Community

Warm words from across religious spectrum as Reform's senior rabbi announces departure

Laura Janner-Klausner will be stepping down after nine years in October

July 9, 2020 13:10
LJK
2 min read

Rabbi Laura Janner-Klausner said it was two weeks ago that she finally decided it was time to quit as the senior rabbi of the Movement for Reform Judaism.

“It’s been in the back of my mind for a while but there’s nothing like lockdown and Covid to make you reassess what’s really important and what you want,” she said this week after the announcement of her October exit.

A senior colleague told the JC Rabbi Janner-Klausner had always “envisaged doing it for a while and then moving onto something else”. But another rabbi was “shocked” at the news. “We tend to know what’s going on but this was a surprise.”

When she bows out, it will be almost nine years since her appointment to the newly created role as the national voice of the movement.

While she felt it was “good to replenish every decade” and find a fresh challenge, she admitted it was “scary”.

In autumn, Rabbi Janner-Klausner will begin studying for a doctorate at Durham University on how the online experience of young Jews affects their perception of, and participation in communities. It follows a growing interest in the impact of the digital world — “I was at Data Science Africa for my last holiday”.

Increasingly, she has been preoccupied with questions such as “where are our members going to come from? What will our communities need to look like?”
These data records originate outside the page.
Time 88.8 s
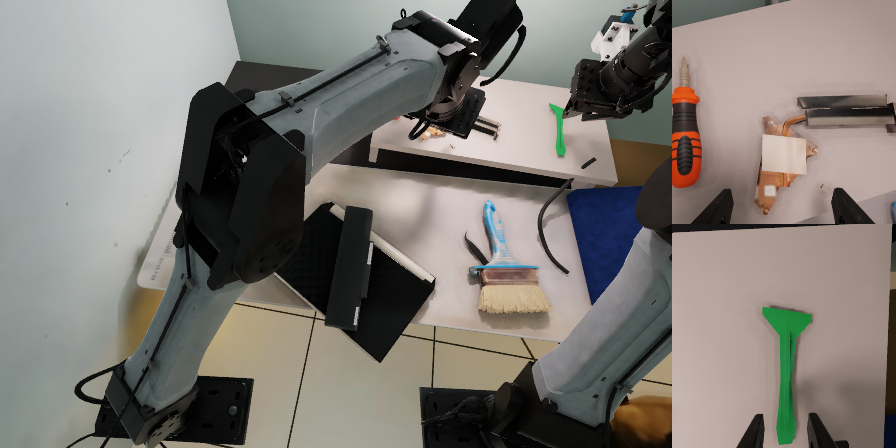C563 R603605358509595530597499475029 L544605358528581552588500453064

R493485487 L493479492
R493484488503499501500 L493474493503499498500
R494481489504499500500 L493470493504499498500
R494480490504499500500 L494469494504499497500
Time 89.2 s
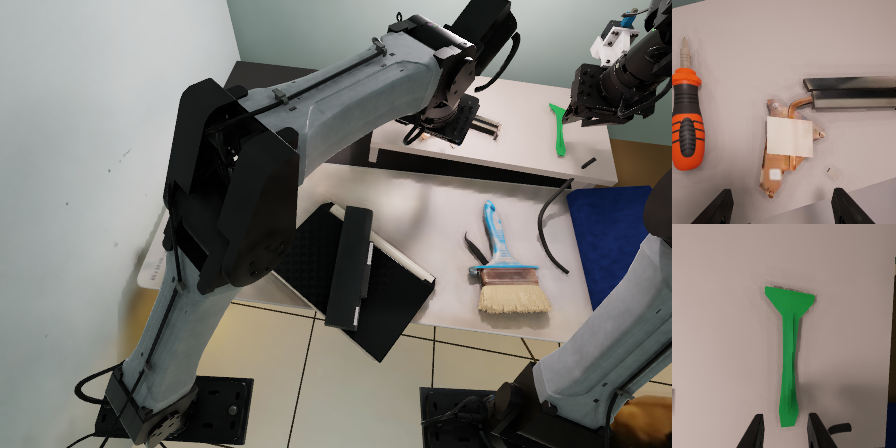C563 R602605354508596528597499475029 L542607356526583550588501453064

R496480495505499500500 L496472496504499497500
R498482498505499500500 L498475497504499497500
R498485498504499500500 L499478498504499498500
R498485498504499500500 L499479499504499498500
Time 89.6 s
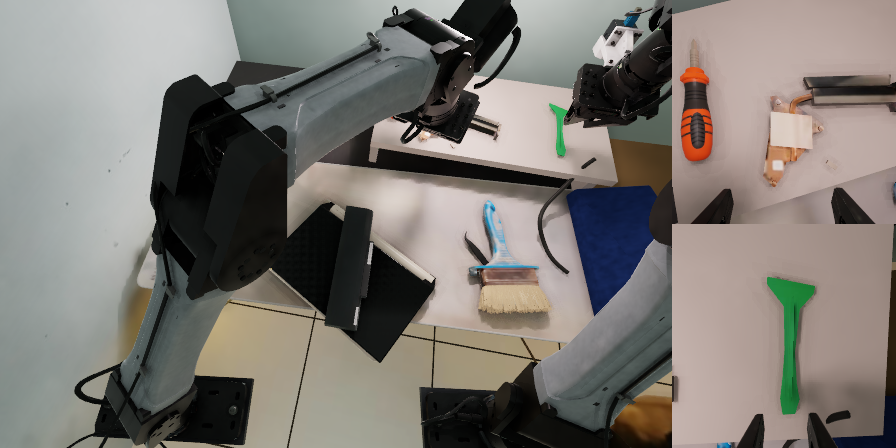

She also plans to set up a business in leadership training, which will draw on her extensive experience of speaking in public and in the media to coach others.

Rabbi Janner-Klausner discounts any suggestion her departure from her Reform role has anything to do with her involvement in the defence of her father, Lord Janner — the Independent Inquiry into Child Sexual Abuse is due to begin examining the police handling of the allegations against him in October. She, her brother and sister “just do our best to look after dad, alive and dead”.

She was always careful what she said in her public platforms and her recently published book on resilience — where she spoke of the impact on the family of the accusations against him — was written in “a personal capacity”.

Her highlights as senior rabbi include work with the Muslim community and refugees, while more generally consolidating Reform’s place in cross-communal endeavours.

“No one is going to marginalise us, no one is looking over their right shoulder,” she said.

And among her most inspiring moments have been watching how rabbis from across the board “managed to reinvent Judaism” by taking it online during the coronavirus crisis.

This week, she was shedding “happy tears” in response to the many warm words she had received following her announcement from across the religious spectrum, from “the Archbishop of Canterbury to the chairman of Southport Synagogue. I feel chuffed and blessed and appreciative.”

Reform chairman Geoffrey Marx said Rabbi Janner-Klausner had “transformed Reform Judaism”, which had become acknowledged as a major player “in debates of national importance, standing up for our values on issues that matter — refugees, antisemitism, LGBT+, progressive Zionism.

“From our leading efforts on the campaign for equal marriage and our front-line role standing up for refugees, I know that her work has made Britain better.”

Rabbi Fabian Sborovsky, chair of the Assembly of Reform Cantors and Rabbis, praised her “wise and inspirational leadership” adding that she had been “a wonderful colleague and mentor to many of us”.